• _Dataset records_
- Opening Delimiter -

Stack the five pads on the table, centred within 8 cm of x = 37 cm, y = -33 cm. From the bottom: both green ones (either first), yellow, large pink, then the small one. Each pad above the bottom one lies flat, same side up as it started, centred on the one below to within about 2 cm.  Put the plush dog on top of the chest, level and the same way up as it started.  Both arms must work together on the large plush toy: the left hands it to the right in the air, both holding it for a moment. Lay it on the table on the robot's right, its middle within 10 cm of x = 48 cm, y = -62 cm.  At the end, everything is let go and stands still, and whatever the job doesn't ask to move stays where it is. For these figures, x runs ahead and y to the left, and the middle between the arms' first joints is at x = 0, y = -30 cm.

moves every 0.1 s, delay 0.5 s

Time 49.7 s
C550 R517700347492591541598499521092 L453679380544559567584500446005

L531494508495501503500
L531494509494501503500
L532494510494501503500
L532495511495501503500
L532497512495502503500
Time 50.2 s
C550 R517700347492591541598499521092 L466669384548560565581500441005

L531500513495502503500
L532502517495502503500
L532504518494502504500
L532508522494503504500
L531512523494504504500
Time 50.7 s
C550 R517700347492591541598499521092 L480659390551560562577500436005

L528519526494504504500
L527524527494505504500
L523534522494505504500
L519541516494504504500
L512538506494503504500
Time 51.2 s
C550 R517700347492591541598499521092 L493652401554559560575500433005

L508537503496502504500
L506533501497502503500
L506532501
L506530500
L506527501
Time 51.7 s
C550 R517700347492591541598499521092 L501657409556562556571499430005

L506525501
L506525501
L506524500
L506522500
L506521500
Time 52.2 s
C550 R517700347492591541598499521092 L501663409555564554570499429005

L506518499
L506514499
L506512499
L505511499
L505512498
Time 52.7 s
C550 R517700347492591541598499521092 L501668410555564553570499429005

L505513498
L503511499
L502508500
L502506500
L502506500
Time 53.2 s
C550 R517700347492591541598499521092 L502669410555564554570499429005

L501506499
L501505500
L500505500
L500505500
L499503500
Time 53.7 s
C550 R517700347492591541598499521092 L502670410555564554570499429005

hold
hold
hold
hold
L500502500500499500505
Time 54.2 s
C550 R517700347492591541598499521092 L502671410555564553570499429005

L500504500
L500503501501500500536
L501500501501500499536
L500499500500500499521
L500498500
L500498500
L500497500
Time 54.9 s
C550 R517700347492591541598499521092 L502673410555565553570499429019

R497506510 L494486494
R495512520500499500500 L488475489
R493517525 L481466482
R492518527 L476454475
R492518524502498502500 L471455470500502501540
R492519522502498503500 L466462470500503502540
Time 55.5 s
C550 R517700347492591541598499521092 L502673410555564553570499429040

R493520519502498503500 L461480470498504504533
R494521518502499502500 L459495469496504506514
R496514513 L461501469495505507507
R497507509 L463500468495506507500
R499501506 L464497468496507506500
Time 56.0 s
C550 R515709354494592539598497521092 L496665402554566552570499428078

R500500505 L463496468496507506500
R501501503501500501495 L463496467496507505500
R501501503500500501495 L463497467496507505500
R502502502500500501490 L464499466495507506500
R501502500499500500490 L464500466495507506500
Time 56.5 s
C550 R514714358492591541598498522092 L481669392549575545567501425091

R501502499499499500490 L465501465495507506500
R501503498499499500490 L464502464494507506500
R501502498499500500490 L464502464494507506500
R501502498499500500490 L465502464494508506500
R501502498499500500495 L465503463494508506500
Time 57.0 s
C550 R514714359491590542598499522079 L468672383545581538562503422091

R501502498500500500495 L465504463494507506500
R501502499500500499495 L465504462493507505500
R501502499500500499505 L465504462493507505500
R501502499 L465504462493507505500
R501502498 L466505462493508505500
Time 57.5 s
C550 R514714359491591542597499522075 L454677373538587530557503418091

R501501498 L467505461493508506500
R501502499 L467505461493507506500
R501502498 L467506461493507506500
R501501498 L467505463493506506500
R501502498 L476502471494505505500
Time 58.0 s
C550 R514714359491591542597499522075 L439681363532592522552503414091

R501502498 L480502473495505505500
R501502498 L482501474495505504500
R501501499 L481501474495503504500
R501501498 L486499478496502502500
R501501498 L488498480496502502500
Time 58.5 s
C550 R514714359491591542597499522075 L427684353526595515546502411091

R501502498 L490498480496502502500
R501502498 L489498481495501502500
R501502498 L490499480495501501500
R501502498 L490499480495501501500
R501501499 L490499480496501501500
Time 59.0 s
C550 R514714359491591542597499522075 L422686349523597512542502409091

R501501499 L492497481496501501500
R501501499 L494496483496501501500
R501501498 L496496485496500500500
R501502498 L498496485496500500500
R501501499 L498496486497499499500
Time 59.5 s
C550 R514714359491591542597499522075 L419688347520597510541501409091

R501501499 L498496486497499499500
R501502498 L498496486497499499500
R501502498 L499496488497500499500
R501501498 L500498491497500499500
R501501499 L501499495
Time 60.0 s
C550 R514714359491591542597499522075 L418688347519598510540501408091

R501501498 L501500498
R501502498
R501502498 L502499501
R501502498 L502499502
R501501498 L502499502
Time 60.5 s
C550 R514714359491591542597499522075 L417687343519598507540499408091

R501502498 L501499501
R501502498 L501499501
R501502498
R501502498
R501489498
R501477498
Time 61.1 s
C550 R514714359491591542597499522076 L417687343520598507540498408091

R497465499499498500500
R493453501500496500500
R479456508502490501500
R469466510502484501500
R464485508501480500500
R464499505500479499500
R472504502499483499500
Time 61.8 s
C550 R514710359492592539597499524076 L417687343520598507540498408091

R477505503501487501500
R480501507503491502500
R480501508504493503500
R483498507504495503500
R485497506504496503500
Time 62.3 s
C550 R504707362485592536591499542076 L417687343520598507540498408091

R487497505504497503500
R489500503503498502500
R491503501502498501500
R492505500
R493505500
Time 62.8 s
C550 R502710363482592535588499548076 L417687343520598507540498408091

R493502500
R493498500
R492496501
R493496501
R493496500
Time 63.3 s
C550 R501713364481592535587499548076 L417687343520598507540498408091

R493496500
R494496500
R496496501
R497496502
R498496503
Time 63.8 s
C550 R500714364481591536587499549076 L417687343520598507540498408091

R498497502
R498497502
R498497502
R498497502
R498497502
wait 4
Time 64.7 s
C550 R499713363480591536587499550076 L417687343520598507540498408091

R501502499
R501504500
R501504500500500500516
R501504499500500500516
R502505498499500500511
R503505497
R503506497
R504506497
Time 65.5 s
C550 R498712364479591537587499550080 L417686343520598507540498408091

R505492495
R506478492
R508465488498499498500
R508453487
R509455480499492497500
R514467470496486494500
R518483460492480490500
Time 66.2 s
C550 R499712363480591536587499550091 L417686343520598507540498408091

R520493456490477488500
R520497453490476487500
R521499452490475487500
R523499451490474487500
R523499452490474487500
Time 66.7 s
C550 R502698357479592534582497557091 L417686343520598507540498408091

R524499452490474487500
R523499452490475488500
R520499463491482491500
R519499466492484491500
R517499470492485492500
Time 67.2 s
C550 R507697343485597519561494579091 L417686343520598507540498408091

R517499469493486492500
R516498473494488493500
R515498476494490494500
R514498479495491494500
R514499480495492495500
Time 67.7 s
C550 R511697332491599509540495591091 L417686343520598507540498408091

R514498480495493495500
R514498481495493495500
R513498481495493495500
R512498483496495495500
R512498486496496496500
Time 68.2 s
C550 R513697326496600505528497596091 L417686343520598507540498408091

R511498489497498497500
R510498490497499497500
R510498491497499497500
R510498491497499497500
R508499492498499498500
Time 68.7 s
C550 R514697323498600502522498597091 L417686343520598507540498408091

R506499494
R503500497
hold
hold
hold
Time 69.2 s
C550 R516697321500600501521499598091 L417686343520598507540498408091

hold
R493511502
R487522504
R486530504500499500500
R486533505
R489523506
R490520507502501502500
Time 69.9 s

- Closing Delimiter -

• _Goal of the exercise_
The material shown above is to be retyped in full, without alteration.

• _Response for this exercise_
Stack the five pads on the table, centred within 8 cm of x = 37 cm, y = -33 cm. From the bottom: both green ones (either first), yellow, large pink, then the small one. Each pad above the bottom one lies flat, same side up as it started, centred on the one below to within about 2 cm.  Put the plush dog on top of the chest, level and the same way up as it started.  Both arms must work together on the large plush toy: the left hands it to the right in the air, both holding it for a moment. Lay it on the table on the robot's right, its middle within 10 cm of x = 48 cm, y = -62 cm.  At the end, everything is let go and stands still, and whatever the job doesn't ask to move stays where it is. For these figures, x runs ahead and y to the left, and the middle between the arms' first joints is at x = 0, y = -30 cm.

moves every 0.1 s, delay 0.5 s

Time 49.7 s
C550 R517700347492591541598499521092 L453679380544559567584500446005

L531494508495501503500
L531494509494501503500
L532494510494501503500
L532495511495501503500
L532497512495502503500
Time 50.2 s
C550 R517700347492591541598499521092 L466669384548560565581500441005

L531500513495502503500
L532502517495502503500
L532504518494502504500
L532508522494503504500
L531512523494504504500
Time 50.7 s
C550 R517700347492591541598499521092 L480659390551560562577500436005

L528519526494504504500
L527524527494505504500
L523534522494505504500
L519541516494504504500
L512538506494503504500
Time 51.2 s
C550 R517700347492591541598499521092 L493652401554559560575500433005

L508537503496502504500
L506533501497502503500
L506532501
L506530500
L506527501
Time 51.7 s
C550 R517700347492591541598499521092 L501657409556562556571499430005

L506525501
L506525501
L506524500
L506522500
L506521500
Time 52.2 s
C550 R517700347492591541598499521092 L501663409555564554570499429005

L506518499
L506514499
L506512499
L505511499
L505512498
Time 52.7 s
C550 R517700347492591541598499521092 L501668410555564553570499429005

L505513498
L503511499
L502508500
L502506500
L502506500
Time 53.2 s
C550 R517700347492591541598499521092 L502669410555564554570499429005

L501506499
L501505500
L500505500
L500505500
L499503500
Time 53.7 s
C550 R517700347492591541598499521092 L502670410555564554570499429005

hold
hold
hold
hold
L500502500500499500505
Time 54.2 s
C550 R517700347492591541598499521092 L502671410555564553570499429005

L500504500
L500503501501500500536
L501500501501500499536
L500499500500500499521
L500498500
L500498500
L500497500
Time 54.9 s
C550 R517700347492591541598499521092 L502673410555565553570499429019

R497506510 L494486494
R495512520500499500500 L488475489
R493517525 L481466482
R492518527 L476454475
R492518524502498502500 L471455470500502501540
R492519522502498503500 L466462470500503502540
Time 55.5 s
C550 R517700347492591541598499521092 L502673410555564553570499429040

R493520519502498503500 L461480470498504504533
R494521518502499502500 L459495469496504506514
R496514513 L461501469495505507507
R497507509 L463500468495506507500
R499501506 L464497468496507506500
Time 56.0 s
C550 R515709354494592539598497521092 L496665402554566552570499428078

R500500505 L463496468496507506500
R501501503501500501495 L463496467496507505500
R501501503500500501495 L463497467496507505500
R502502502500500501490 L464499466495507506500
R501502500499500500490 L464500466495507506500
Time 56.5 s
C550 R514714358492591541598498522092 L481669392549575545567501425091

R501502499499499500490 L465501465495507506500
R501503498499499500490 L464502464494507506500
R501502498499500500490 L464502464494507506500
R501502498499500500490 L465502464494508506500
R501502498499500500495 L465503463494508506500
Time 57.0 s
C550 R514714359491590542598499522079 L468672383545581538562503422091

R501502498500500500495 L465504463494507506500
R501502499500500499495 L465504462493507505500
R501502499500500499505 L465504462493507505500
R501502499 L465504462493507505500
R501502498 L466505462493508505500
Time 57.5 s
C550 R514714359491591542597499522075 L454677373538587530557503418091

R501501498 L467505461493508506500
R501502499 L467505461493507506500
R501502498 L467506461493507506500
R501501498 L467505463493506506500
R501502498 L476502471494505505500
Time 58.0 s
C550 R514714359491591542597499522075 L439681363532592522552503414091

R501502498 L480502473495505505500
R501502498 L482501474495505504500
R501501499 L481501474495503504500
R501501498 L486499478496502502500
R501501498 L488498480496502502500
Time 58.5 s
C550 R514714359491591542597499522075 L427684353526595515546502411091

R501502498 L490498480496502502500
R501502498 L489498481495501502500
R501502498 L490499480495501501500
R501502498 L490499480495501501500
R501501499 L490499480496501501500
Time 59.0 s
C550 R514714359491591542597499522075 L422686349523597512542502409091

R501501499 L492497481496501501500
R501501499 L494496483496501501500
R501501498 L496496485496500500500
R501502498 L498496485496500500500
R501501499 L498496486497499499500
Time 59.5 s
C550 R514714359491591542597499522075 L419688347520597510541501409091

R501501499 L498496486497499499500
R501502498 L498496486497499499500
R501502498 L499496488497500499500
R501501498 L500498491497500499500
R501501499 L501499495
Time 60.0 s
C550 R514714359491591542597499522075 L418688347519598510540501408091

R501501498 L501500498
R501502498
R501502498 L502499501
R501502498 L502499502
R501501498 L502499502
Time 60.5 s
C550 R514714359491591542597499522075 L417687343519598507540499408091

R501502498 L501499501
R501502498 L501499501
R501502498
R501502498
R501489498
R501477498
Time 61.1 s
C550 R514714359491591542597499522076 L417687343520598507540498408091

R497465499499498500500
R493453501500496500500
R479456508502490501500
R469466510502484501500
R464485508501480500500
R464499505500479499500
R472504502499483499500
Time 61.8 s
C550 R514710359492592539597499524076 L417687343520598507540498408091

R477505503501487501500
R480501507503491502500
R480501508504493503500
R483498507504495503500
R485497506504496503500
Time 62.3 s
C550 R504707362485592536591499542076 L417687343520598507540498408091

R487497505504497503500
R489500503503498502500
R491503501502498501500
R492505500
R493505500
Time 62.8 s
C550 R502710363482592535588499548076 L417687343520598507540498408091

R493502500
R493498500
R492496501
R493496501
R493496500
Time 63.3 s
C550 R501713364481592535587499548076 L417687343520598507540498408091

R493496500
R494496500
R496496501
R497496502
R498496503
Time 63.8 s
C550 R500714364481591536587499549076 L417687343520598507540498408091

R498497502
R498497502
R498497502
R498497502
R498497502
wait 4
Time 64.7 s
C550 R499713363480591536587499550076 L417687343520598507540498408091

R501502499
R501504500
R501504500500500500516
R501504499500500500516
R502505498499500500511
R503505497
R503506497
R504506497
Time 65.5 s
C550 R498712364479591537587499550080 L417686343520598507540498408091

R505492495
R506478492
R508465488498499498500
R508453487
R509455480499492497500
R514467470496486494500
R518483460492480490500
Time 66.2 s
C550 R499712363480591536587499550091 L417686343520598507540498408091

R520493456490477488500
R520497453490476487500
R521499452490475487500
R523499451490474487500
R523499452490474487500
Time 66.7 s
C550 R502698357479592534582497557091 L417686343520598507540498408091

R524499452490474487500
R523499452490475488500
R520499463491482491500
R519499466492484491500
R517499470492485492500
Time 67.2 s
C550 R507697343485597519561494579091 L417686343520598507540498408091

R517499469493486492500
R516498473494488493500
R515498476494490494500
R514498479495491494500
R514499480495492495500
Time 67.7 s
C550 R511697332491599509540495591091 L417686343520598507540498408091

R514498480495493495500
R514498481495493495500
R513498481495493495500
R512498483496495495500
R512498486496496496500
Time 68.2 s
C550 R513697326496600505528497596091 L417686343520598507540498408091

R511498489497498497500
R510498490497499497500
R510498491497499497500
R510498491497499497500
R508499492498499498500
Time 68.7 s
C550 R514697323498600502522498597091 L417686343520598507540498408091

R506499494
R503500497
hold
hold
hold
Time 69.2 s
C550 R516697321500600501521499598091 L417686343520598507540498408091

hold
R493511502
R487522504
R486530504500499500500
R486533505
R489523506
R490520507502501502500
Time 69.9 s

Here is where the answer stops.